In their discussion, the researchers wrote that the clinical significance of the study is the inability of aspirin to reduce the risk of fractures in otherwise healthy older adults. They expressed surprise at the increase in serious falls, citing their hypothesis that the antiplatelet effects of aspirin may reduce cardiovascular and cerebrovascular events, thereby slowing physical decline and decreasing fall risk.

The increased risk of serious falls was not accompanied by an increase in fractures, and the increased fall risk was similar across subgroups of aspirin users, the researchers said.

Low-dose aspirin’s failure to reduce the risk of fractures but increasing the risk of serious falls adds to evidence that this agent provides little favorable benefit in a healthy, White older adult population.

The study findings were limited by several factors including the relatively homogeneous older and healthy population, and possible insufficient study duration to allow for changes in fracture and fall risk, the researchers noted. Other potential limitations include that the dose of aspirin used in the study was too low to affect bone remodeling and the lack of data on bone density, rheumatoid arthritis, and osteoporosis, they said.

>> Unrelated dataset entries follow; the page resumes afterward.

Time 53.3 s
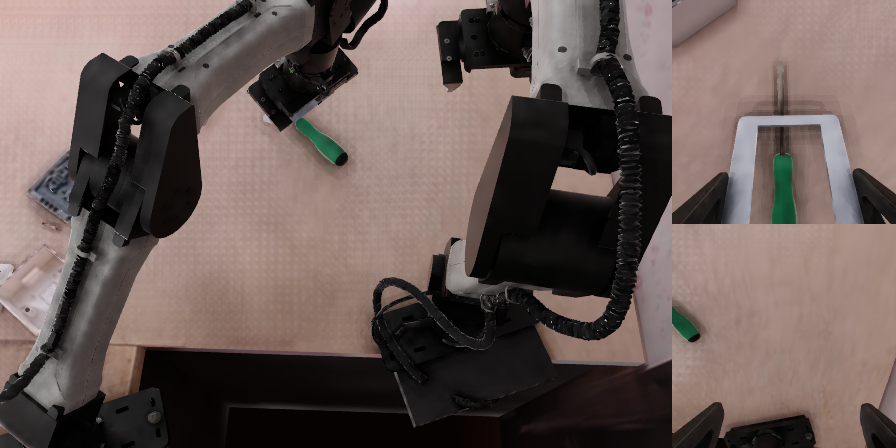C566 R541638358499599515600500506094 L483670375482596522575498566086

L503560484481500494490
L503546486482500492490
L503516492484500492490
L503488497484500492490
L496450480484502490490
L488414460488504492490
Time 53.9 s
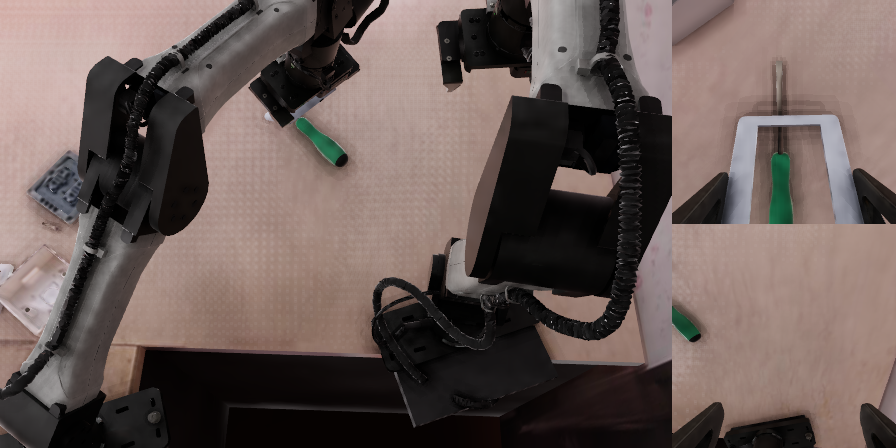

However, the results were strengthened by the large sample size and high participant retention rate, and represent the first known examination of data from a randomized, controlled trial of the effect of aspirin on fractures, they added.
 

Setting the stage for more research

Overall, “This study adds to the growing body of evidence from other studies that the use of aspirin in people who do not have a risk of cardiovascular disease or stroke provides little benefit,” said Dr. Barker, who is also a professor at Monash University, Melbourne, Australia. However, “Older adults with a medical reason to take aspirin should continue to do so,” she emphasized.

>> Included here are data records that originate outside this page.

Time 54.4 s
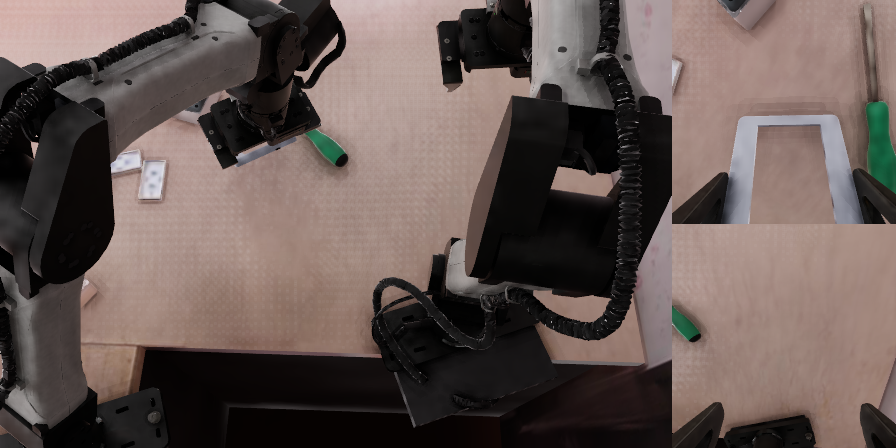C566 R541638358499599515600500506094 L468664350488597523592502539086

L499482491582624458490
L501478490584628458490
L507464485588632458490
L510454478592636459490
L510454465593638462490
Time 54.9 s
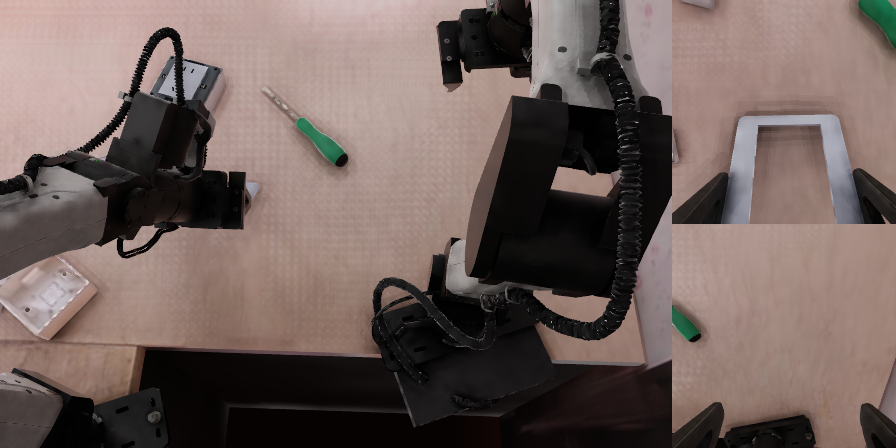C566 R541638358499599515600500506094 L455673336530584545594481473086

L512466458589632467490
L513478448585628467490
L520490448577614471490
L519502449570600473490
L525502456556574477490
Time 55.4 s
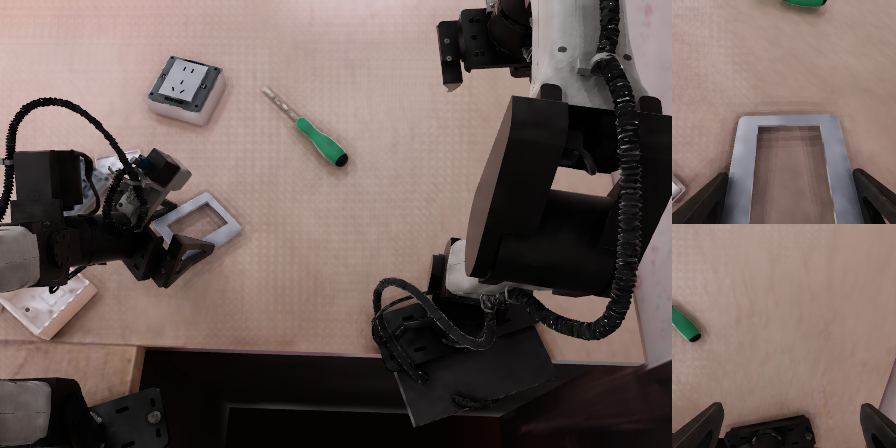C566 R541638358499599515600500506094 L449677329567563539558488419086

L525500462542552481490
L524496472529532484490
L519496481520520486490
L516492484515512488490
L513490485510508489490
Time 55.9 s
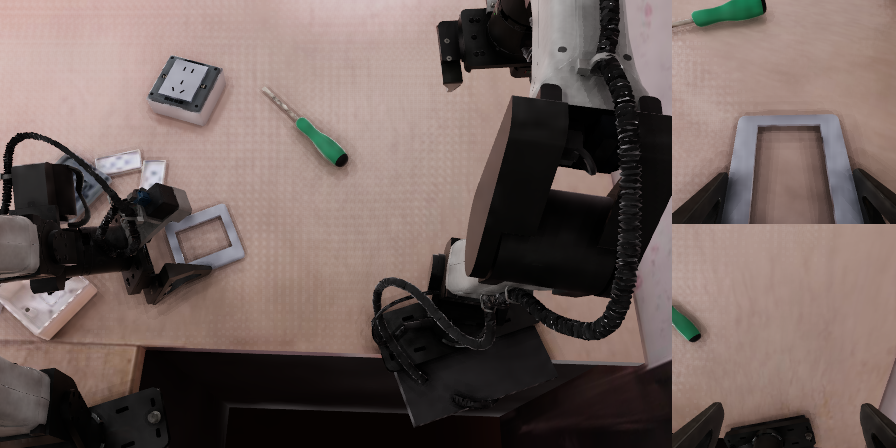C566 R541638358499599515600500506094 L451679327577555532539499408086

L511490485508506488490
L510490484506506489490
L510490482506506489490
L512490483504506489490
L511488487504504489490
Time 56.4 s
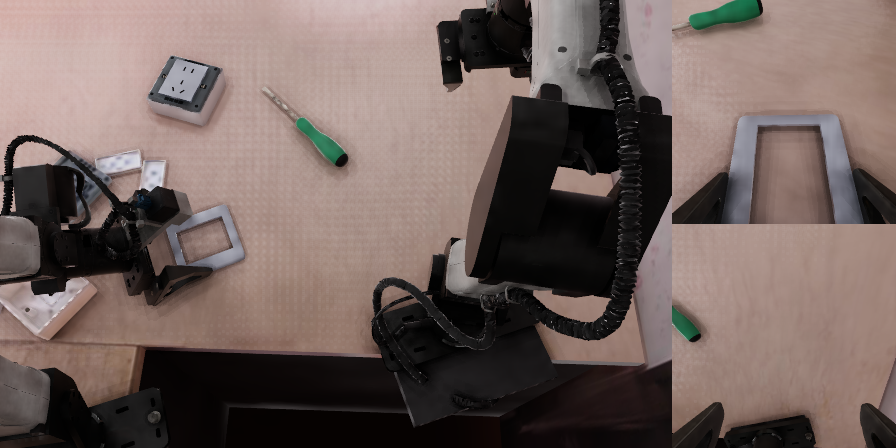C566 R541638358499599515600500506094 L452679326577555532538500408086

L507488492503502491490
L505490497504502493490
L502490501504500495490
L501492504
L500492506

“The most important thing the study showed is the primary endpoint, which was that aspirin use does not have an effect on fracture risk,” said Neil Skolnik, MD, of Sidney Kimmel Medical College, Philadelphia, in an interview.

“The increase in serious falls, as defined by a fall resulting in a visit to a hospital, is likely due to an increased risk of bleeding after a fall on aspirin,” said Dr. Skolnik, who was not involved in the study. Dr. Skolnik added that the current study findings support the current recommendations of the United States Preventive Services Task Force, which he quoted as follows, “The USPSTF recommends against initiating low-dose aspirin use for the primary prevention of CVD in adults 60 years or older.”

The study was supported by the National Institute on Aging and the National Cancer Institute at the National Institutes of Health; the National Health and Medical Research Council (Australia); Monash University; and the Victorian Cancer Agency. Lead author Dr. Barker was supported in part by the NHMRC and also disclosed grants from the NHMRC outside the current study. The ASPREE substudy also was supported by the University of Pittsburgh Claude D. Pepper Older American Independence Center and the Wake Forest University Claude D. Pepper Older Americans Independence Center. Bayer AG provided the aspirin used in the study but had no other role. Dr. Skolnik had no financial conflicts to disclose, but he serves on the editorial advisory board of Family Practice News.